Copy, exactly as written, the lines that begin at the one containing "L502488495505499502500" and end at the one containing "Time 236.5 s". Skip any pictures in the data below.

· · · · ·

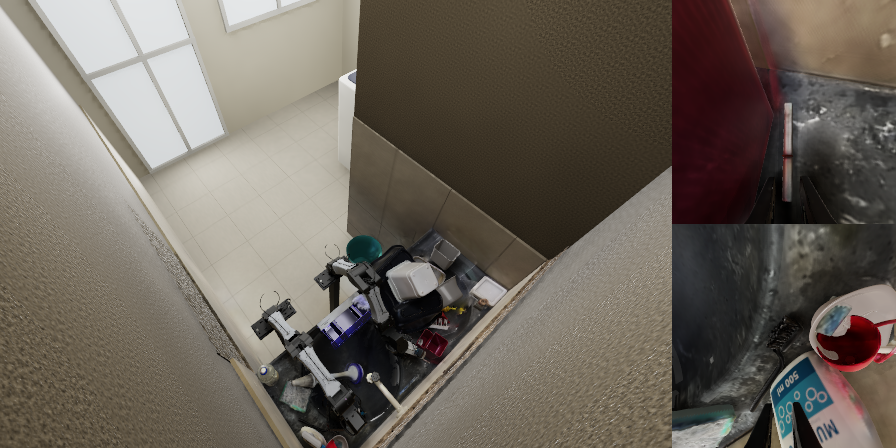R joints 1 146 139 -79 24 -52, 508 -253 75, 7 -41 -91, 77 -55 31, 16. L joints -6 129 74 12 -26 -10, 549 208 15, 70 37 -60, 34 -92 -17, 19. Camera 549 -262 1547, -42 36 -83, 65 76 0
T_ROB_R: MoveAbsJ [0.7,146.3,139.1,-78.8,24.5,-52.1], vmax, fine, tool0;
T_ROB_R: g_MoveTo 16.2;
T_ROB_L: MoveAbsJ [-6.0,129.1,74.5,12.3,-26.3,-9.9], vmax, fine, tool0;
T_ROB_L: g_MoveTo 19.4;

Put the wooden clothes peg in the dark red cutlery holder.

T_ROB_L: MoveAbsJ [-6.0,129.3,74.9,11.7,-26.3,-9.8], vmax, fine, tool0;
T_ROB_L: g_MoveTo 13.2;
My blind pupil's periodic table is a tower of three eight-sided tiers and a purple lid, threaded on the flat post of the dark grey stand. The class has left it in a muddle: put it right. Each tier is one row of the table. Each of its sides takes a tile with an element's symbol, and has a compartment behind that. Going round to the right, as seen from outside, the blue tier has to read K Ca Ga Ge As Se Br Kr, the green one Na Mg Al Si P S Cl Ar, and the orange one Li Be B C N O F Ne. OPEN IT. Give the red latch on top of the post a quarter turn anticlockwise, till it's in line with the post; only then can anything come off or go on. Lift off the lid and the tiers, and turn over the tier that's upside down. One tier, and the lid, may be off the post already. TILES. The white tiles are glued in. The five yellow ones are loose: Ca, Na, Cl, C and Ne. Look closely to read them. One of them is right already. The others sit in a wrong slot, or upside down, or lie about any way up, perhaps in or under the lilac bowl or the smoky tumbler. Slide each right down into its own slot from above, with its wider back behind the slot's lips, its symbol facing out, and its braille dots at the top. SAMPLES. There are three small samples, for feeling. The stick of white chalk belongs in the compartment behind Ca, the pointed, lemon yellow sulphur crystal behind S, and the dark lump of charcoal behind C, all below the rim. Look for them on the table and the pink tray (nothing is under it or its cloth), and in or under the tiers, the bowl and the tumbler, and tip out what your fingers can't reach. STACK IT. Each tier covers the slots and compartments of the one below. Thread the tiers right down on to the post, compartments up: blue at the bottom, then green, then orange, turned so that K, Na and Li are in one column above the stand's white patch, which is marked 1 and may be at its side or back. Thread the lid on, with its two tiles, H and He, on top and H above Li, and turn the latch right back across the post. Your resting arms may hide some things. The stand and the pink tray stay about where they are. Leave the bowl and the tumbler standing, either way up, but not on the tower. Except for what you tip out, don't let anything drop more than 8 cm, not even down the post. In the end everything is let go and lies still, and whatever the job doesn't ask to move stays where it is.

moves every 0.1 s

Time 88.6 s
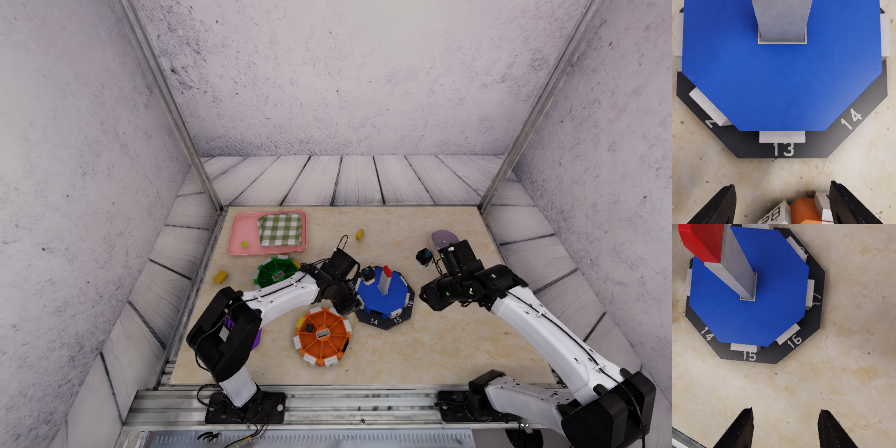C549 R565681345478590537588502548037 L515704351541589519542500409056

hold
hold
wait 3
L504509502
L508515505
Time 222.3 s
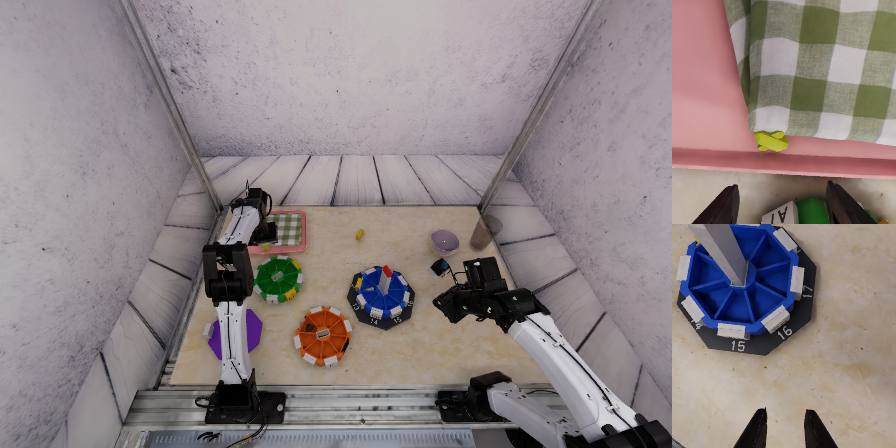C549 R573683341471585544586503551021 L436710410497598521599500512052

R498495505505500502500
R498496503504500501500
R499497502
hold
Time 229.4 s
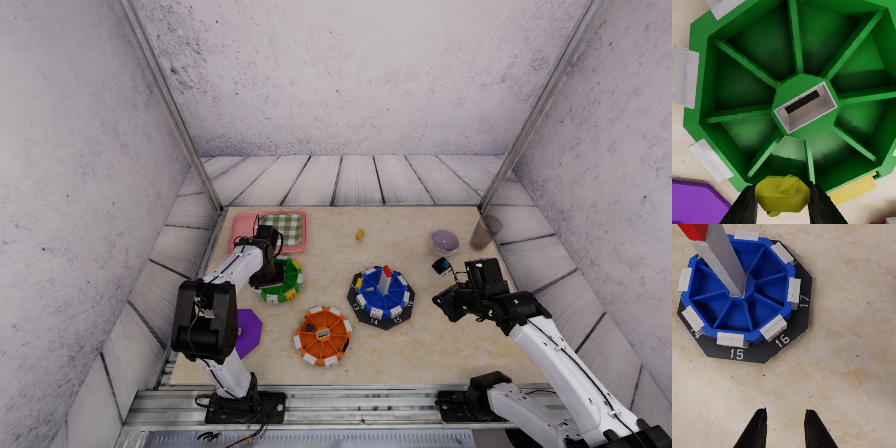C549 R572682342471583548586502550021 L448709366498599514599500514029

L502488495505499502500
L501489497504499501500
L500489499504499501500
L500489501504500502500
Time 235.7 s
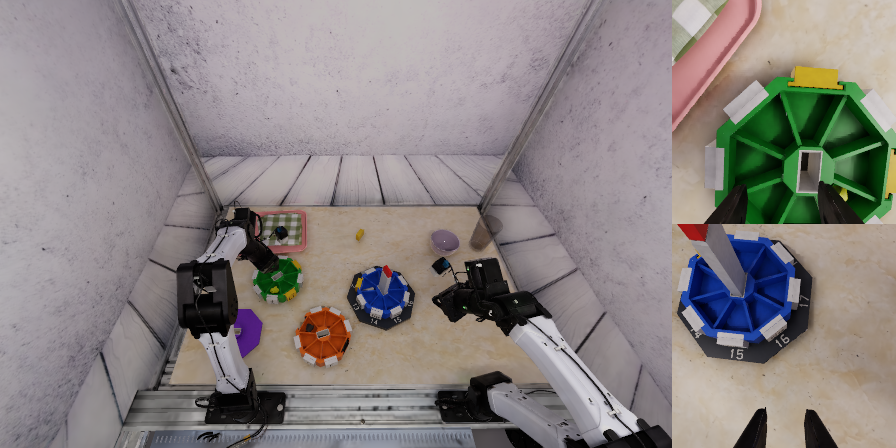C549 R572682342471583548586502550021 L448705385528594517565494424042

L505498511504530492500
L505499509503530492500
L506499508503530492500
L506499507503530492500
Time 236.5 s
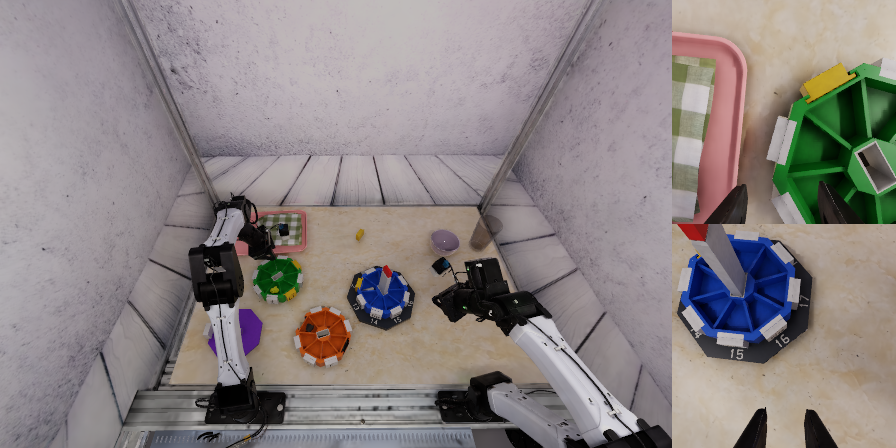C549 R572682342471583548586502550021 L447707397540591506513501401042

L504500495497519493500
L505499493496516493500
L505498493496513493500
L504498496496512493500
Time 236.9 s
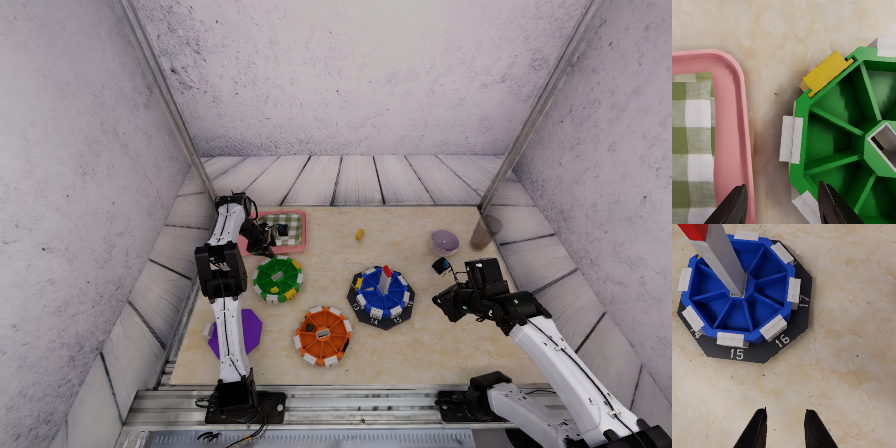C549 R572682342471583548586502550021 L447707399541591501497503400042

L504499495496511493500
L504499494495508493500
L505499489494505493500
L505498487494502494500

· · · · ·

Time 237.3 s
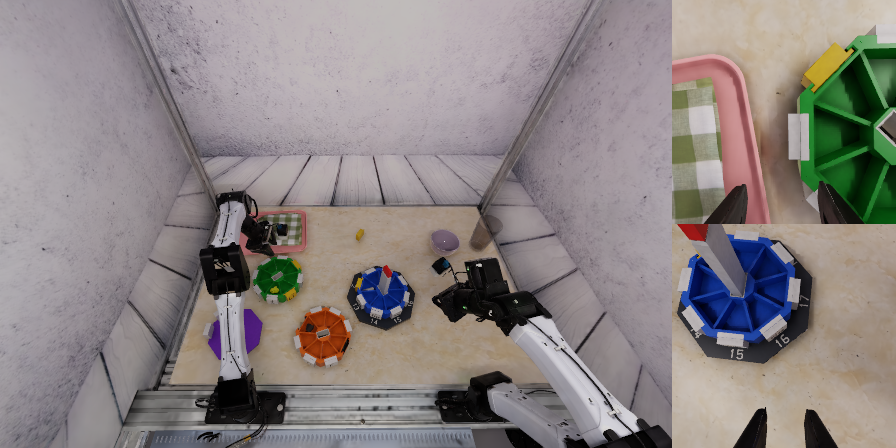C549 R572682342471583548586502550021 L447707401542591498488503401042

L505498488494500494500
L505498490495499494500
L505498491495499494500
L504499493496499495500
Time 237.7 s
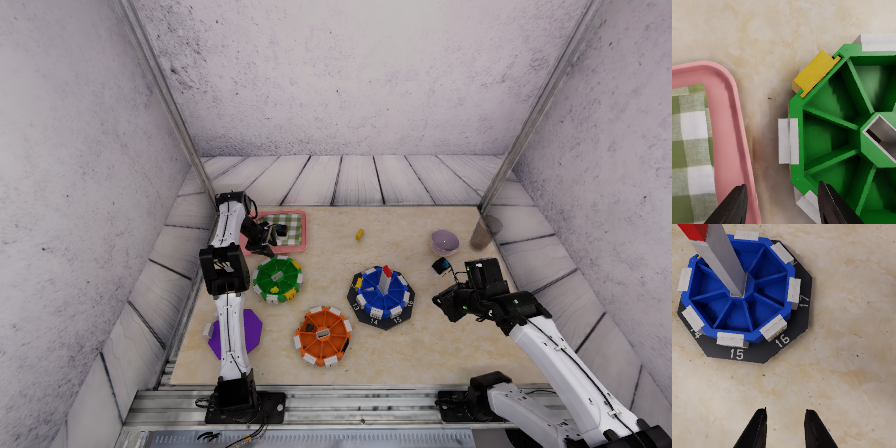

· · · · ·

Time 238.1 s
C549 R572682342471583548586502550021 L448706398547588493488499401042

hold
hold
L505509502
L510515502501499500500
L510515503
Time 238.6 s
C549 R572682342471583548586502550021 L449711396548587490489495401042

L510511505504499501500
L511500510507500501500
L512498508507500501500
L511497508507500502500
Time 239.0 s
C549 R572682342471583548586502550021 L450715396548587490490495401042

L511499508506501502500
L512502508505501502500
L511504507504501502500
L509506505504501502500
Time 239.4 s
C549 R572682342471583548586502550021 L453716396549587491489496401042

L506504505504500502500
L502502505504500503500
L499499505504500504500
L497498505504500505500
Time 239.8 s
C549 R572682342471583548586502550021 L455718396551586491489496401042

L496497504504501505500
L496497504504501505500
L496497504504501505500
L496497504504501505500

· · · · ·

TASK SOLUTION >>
L502488495505499502500
L501489497504499501500
L500489499504499501500
L500489501504500502500
Time 235.7 s
C549 R572682342471583548586502550021 L448705385528594517565494424042

L505498511504530492500
L505499509503530492500
L506499508503530492500
L506499507503530492500
Time 236.5 s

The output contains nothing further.